Pelillos a la mar
El servicio vuelve a ser objeto de comentario, y es que últimamente vengo observando un hecho singular y de exquisito gusto. Se trata de la presencia de ciertos elementos de vello púbico sobre la tapa de la cisterna del WC. Por lo general, tengo la costumbre de soplar y dejar que los pelos se dispersen y vuelen libres como gráciles pajarillos, pero YA ESTOY HARTO y he decidido que no lo voy a hacer más, a ver si así un día me encuentro con un nido de cigüeña hecho con pelo de huevo, para luego poder donarlo al zoo o subastarlo por ebay.

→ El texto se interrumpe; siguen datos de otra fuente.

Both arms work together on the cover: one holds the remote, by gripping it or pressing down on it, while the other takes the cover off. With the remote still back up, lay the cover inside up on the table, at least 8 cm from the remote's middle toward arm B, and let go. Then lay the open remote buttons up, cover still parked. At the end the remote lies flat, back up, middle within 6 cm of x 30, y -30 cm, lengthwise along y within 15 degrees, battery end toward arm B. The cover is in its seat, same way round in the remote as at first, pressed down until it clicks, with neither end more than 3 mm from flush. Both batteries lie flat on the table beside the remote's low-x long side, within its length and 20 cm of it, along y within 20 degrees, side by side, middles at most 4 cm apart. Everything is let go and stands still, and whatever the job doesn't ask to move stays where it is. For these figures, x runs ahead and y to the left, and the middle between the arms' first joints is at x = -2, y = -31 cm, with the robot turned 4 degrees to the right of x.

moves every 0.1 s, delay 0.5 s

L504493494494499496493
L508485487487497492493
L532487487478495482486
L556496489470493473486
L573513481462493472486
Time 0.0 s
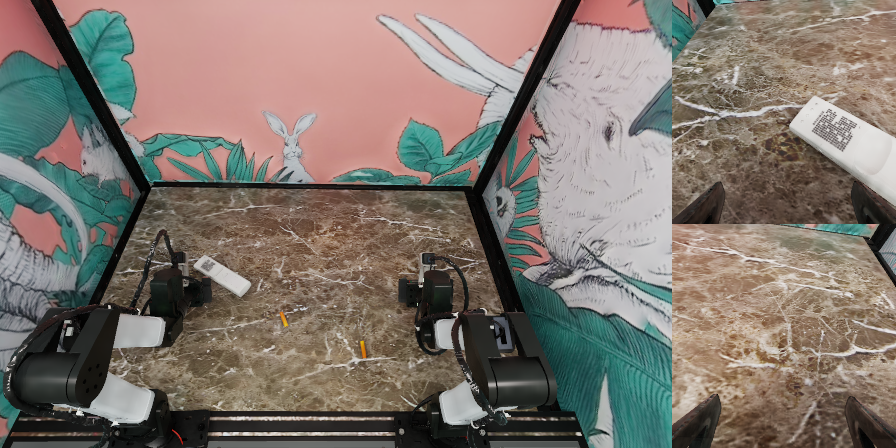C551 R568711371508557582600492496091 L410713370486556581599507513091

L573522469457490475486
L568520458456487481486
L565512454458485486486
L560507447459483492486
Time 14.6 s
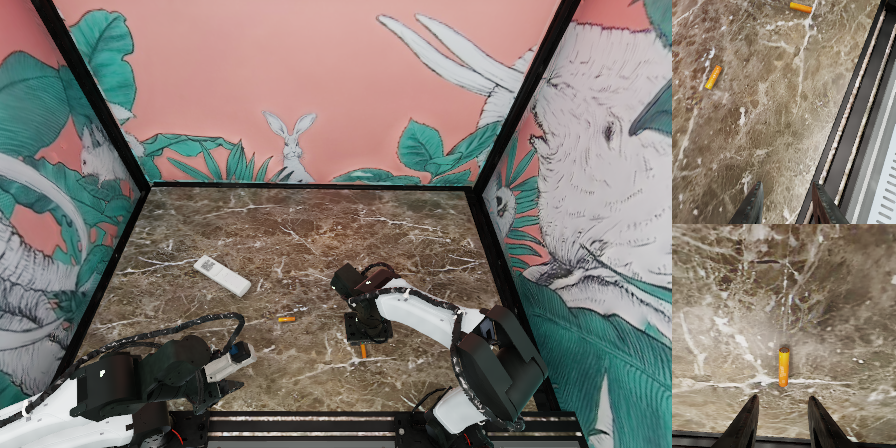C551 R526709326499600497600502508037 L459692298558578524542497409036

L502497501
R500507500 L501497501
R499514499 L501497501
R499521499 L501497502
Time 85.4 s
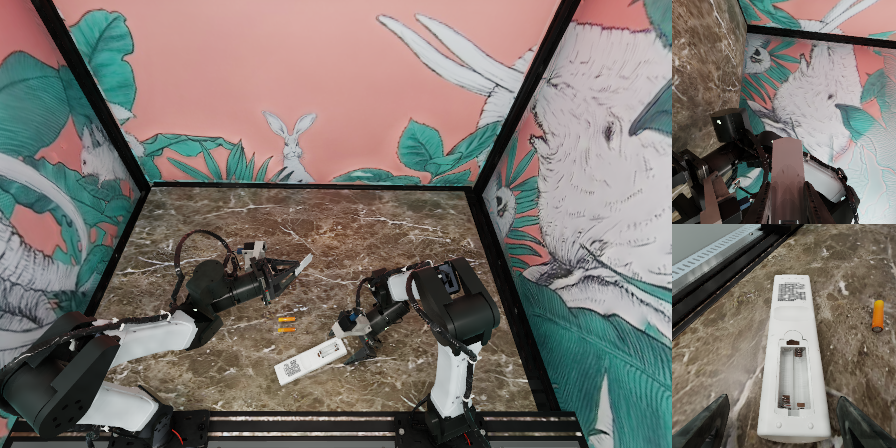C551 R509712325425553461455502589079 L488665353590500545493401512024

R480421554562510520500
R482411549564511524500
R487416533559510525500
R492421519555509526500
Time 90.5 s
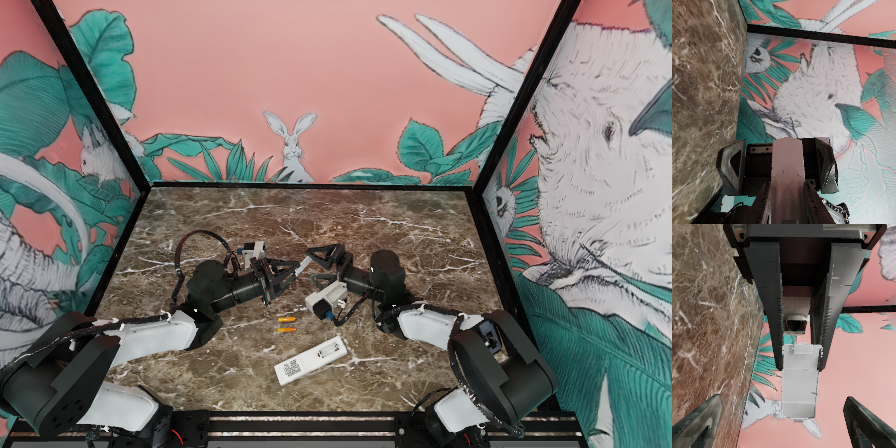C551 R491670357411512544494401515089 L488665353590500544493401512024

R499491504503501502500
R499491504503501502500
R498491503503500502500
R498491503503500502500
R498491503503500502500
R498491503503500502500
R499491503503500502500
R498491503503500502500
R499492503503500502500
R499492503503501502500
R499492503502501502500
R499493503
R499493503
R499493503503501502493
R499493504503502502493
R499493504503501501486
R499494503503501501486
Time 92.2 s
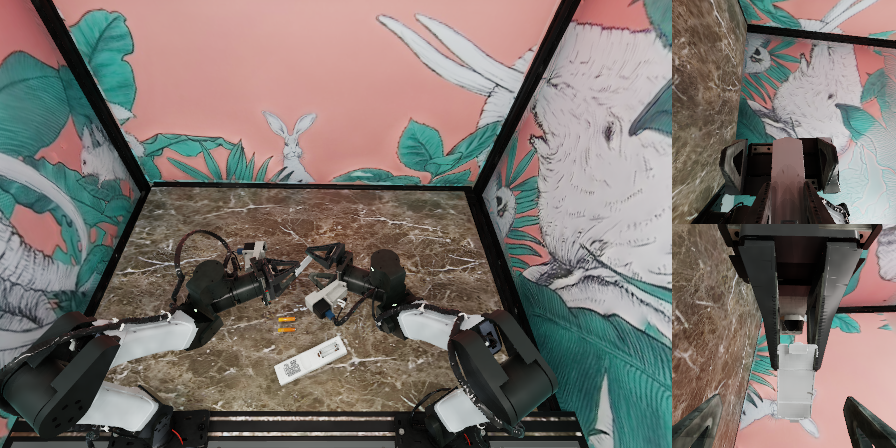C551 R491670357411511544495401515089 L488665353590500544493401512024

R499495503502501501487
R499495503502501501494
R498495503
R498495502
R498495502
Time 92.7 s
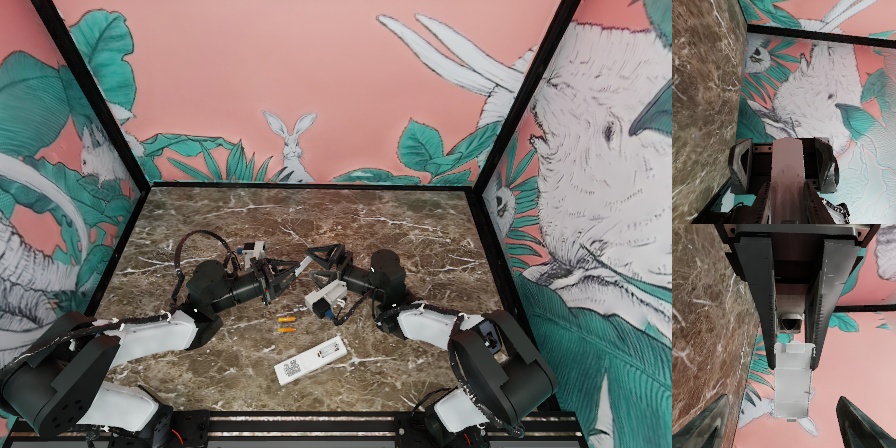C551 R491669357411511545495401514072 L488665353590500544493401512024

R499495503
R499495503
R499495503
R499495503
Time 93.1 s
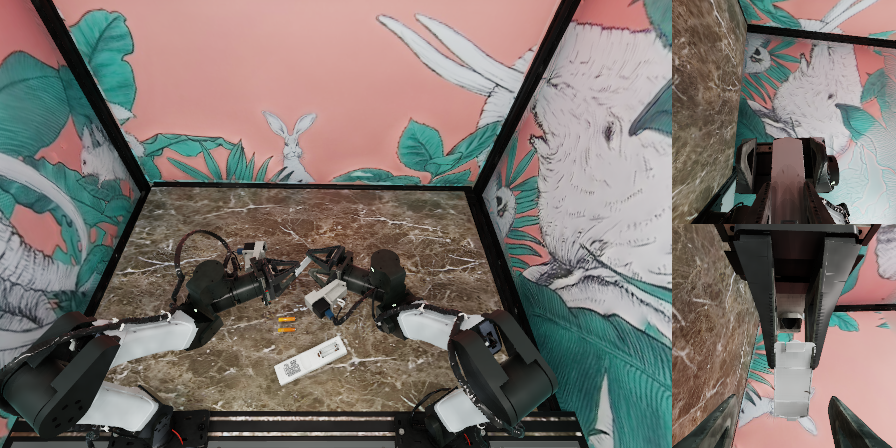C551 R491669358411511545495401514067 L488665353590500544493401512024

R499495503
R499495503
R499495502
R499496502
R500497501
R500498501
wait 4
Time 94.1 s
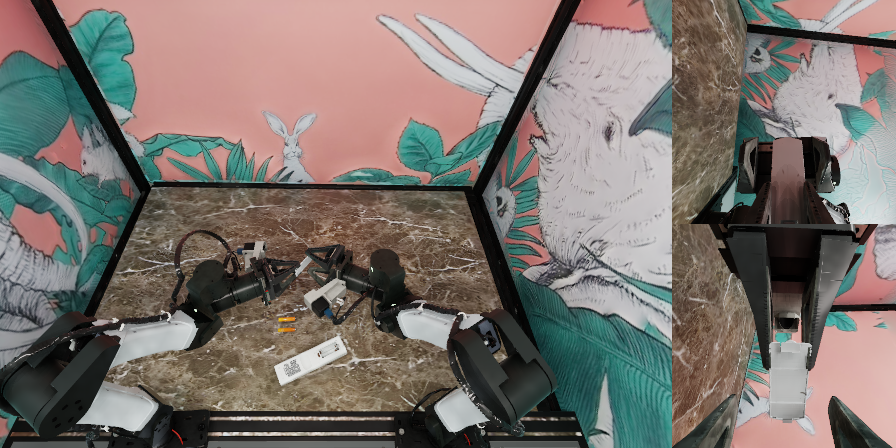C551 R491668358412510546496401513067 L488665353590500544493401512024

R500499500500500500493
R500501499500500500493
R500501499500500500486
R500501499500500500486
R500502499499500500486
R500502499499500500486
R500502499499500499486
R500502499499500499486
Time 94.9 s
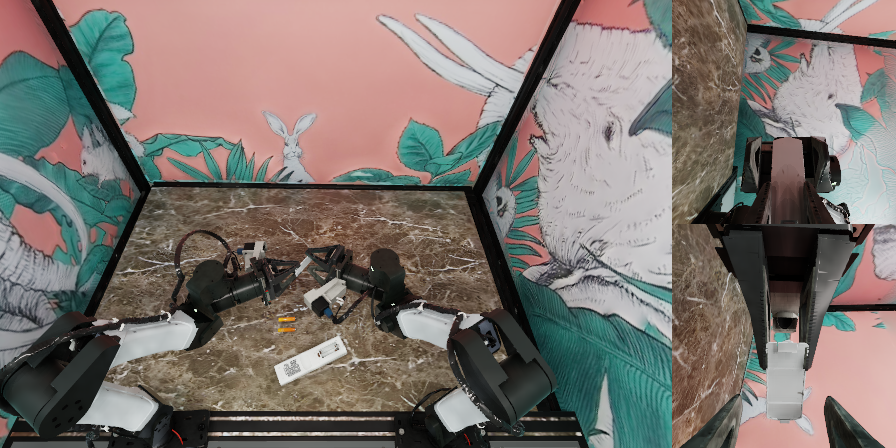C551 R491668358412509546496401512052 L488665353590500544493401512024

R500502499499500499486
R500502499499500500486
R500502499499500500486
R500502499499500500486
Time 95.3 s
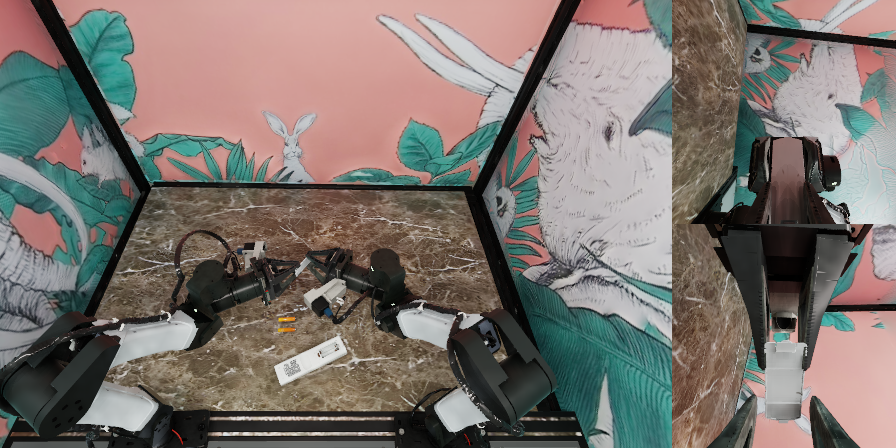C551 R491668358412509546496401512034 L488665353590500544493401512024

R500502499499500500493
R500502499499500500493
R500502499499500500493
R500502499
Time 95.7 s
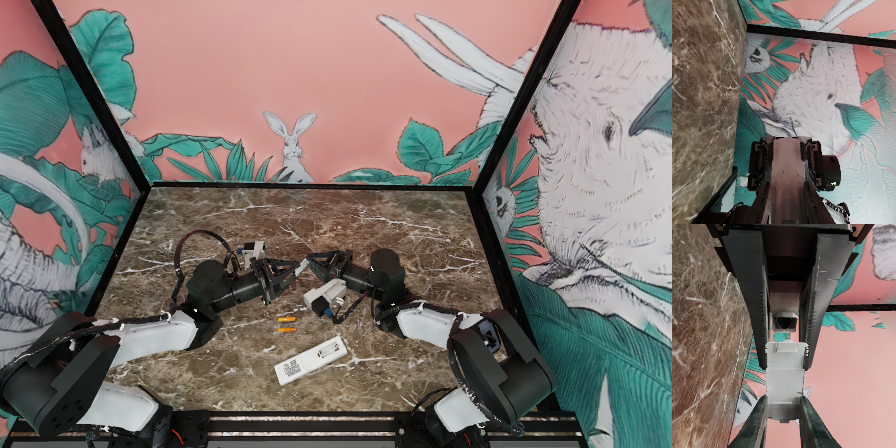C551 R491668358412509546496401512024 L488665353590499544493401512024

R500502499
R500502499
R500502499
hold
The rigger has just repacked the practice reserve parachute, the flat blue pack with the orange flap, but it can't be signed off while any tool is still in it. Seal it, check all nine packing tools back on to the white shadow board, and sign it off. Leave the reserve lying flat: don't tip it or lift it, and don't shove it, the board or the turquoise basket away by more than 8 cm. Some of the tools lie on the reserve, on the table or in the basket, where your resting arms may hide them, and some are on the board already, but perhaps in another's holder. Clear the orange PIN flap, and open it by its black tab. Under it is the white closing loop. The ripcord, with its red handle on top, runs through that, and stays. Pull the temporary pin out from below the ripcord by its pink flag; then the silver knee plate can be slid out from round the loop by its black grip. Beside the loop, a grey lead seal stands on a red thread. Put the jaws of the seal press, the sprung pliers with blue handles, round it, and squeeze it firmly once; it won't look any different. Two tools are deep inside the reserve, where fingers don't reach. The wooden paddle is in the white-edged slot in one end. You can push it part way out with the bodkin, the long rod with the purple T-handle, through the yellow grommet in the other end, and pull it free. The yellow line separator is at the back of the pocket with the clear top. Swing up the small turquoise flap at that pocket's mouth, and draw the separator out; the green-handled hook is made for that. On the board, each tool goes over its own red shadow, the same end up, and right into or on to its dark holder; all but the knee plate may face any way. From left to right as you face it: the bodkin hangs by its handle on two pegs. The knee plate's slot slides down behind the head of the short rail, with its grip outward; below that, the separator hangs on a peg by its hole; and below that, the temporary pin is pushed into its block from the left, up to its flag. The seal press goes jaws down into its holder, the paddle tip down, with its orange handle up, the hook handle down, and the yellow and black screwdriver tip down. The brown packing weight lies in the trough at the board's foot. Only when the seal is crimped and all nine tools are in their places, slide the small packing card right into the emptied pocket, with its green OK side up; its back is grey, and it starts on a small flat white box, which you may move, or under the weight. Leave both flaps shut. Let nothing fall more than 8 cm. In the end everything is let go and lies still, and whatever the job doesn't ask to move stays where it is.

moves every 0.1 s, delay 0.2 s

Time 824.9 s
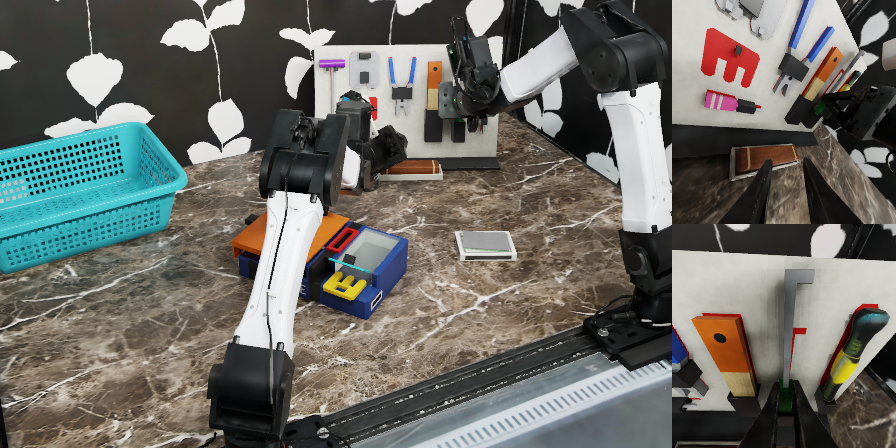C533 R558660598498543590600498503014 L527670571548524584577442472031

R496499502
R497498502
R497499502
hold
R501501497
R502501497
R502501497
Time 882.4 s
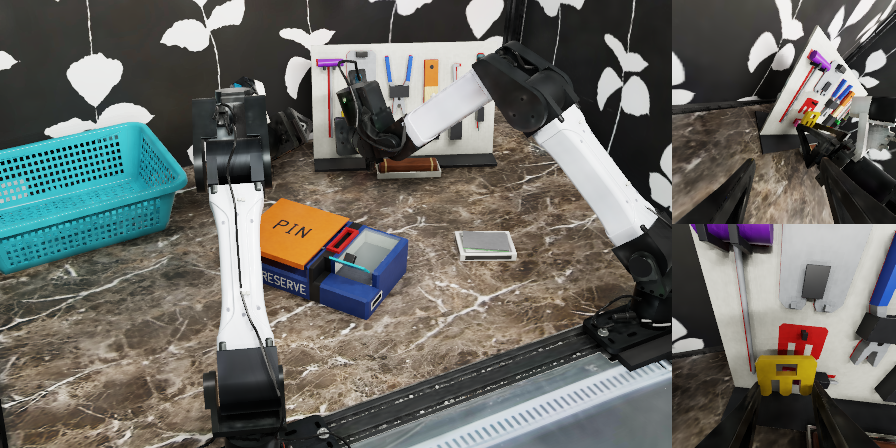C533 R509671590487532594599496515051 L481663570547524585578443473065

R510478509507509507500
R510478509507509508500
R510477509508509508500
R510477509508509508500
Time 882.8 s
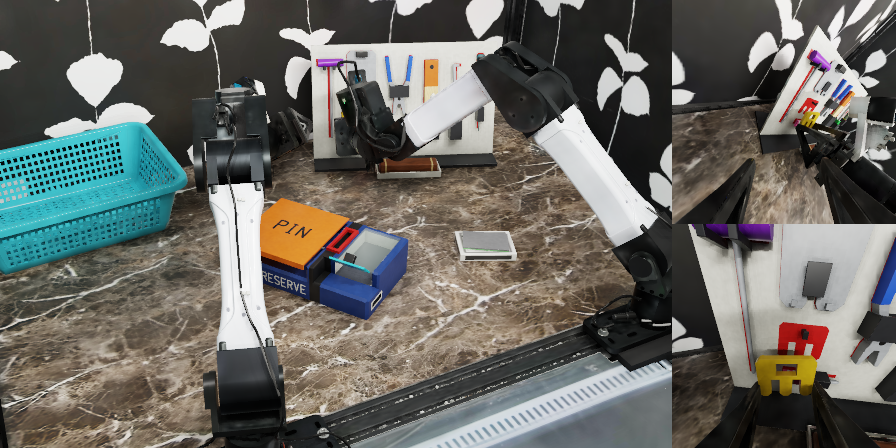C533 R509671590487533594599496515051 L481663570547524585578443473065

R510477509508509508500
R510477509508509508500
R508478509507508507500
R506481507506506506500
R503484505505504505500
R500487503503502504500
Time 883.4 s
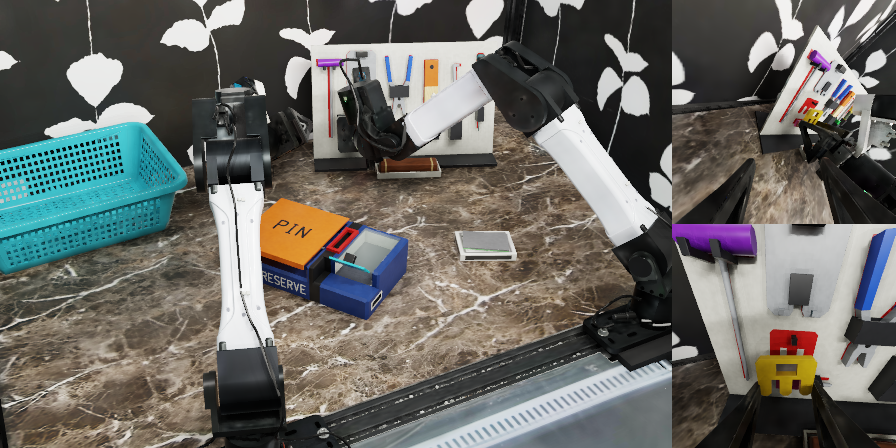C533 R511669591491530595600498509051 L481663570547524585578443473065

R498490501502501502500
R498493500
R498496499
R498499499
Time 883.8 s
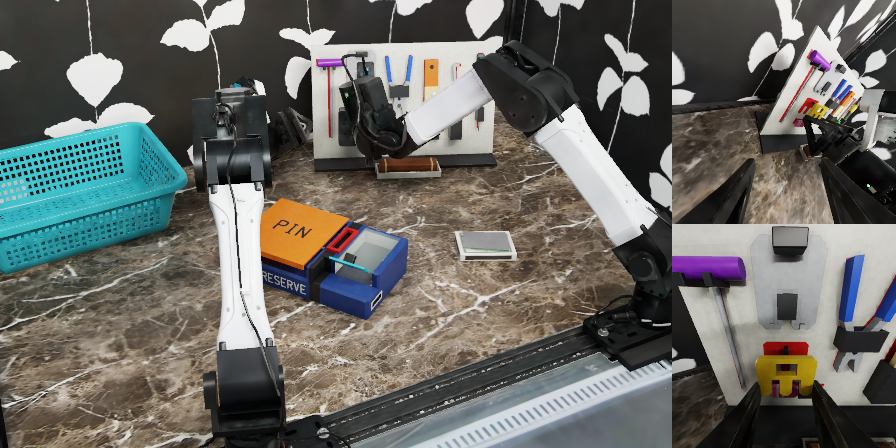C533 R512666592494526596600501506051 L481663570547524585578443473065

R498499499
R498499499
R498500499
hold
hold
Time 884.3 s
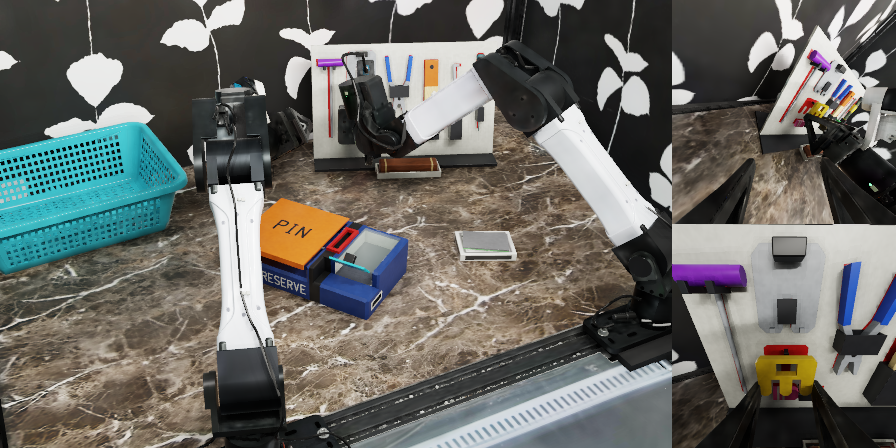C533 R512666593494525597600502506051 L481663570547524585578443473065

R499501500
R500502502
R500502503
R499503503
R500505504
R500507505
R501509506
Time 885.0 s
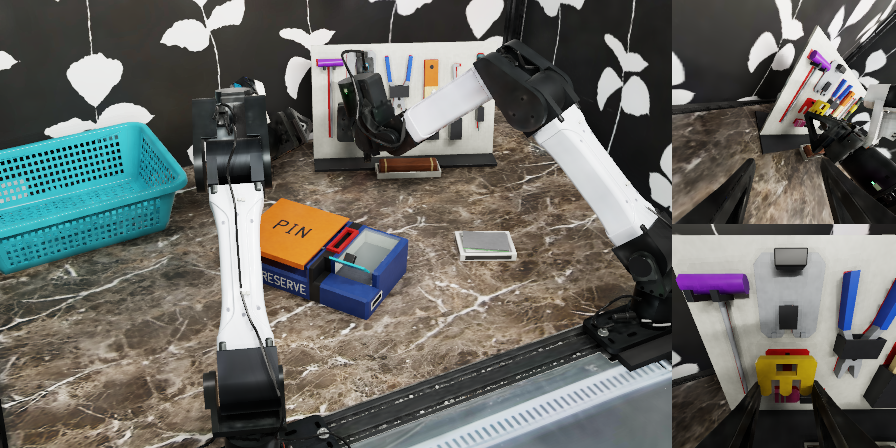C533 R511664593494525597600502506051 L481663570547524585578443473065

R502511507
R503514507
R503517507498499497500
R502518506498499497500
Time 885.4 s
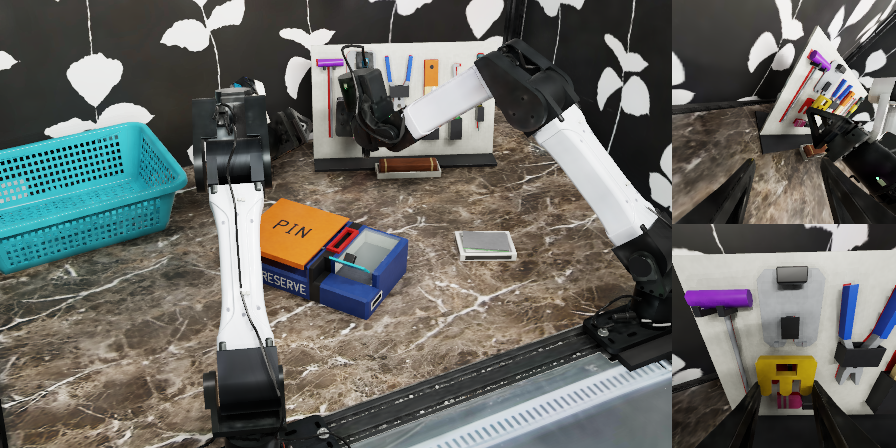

Pero ¿cuál será el origen de tan peculiar situación?. Reconstruyamos los hechos: el compañero entra a miccionar, y como sufre de ladillas aprovecha el momento para rascarse con fruicción, lo que unido a una alopecia púbica aguda provoca el desprendemiento del vello; pero entonces ¿por qué lo esparce sobre la tapa del WC?. La respuesta la encontré viendo un documental de La 2; al igual que el león mea para marcar territorio y supremacía, el compañero hace lo propio con su vello púbico para así autoproclamarse como el macho alfa de las dependencias administrativas.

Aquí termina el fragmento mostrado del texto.